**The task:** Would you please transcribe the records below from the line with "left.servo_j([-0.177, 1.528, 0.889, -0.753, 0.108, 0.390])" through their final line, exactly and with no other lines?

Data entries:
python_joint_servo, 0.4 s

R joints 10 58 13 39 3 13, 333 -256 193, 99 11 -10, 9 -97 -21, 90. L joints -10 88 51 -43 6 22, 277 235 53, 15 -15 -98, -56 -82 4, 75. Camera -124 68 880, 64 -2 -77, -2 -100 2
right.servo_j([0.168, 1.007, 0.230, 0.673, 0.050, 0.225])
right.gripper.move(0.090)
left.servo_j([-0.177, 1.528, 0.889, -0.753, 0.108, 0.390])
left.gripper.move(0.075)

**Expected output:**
left.servo_j([-0.177, 1.528, 0.889, -0.753, 0.108, 0.390])
left.gripper.move(0.075)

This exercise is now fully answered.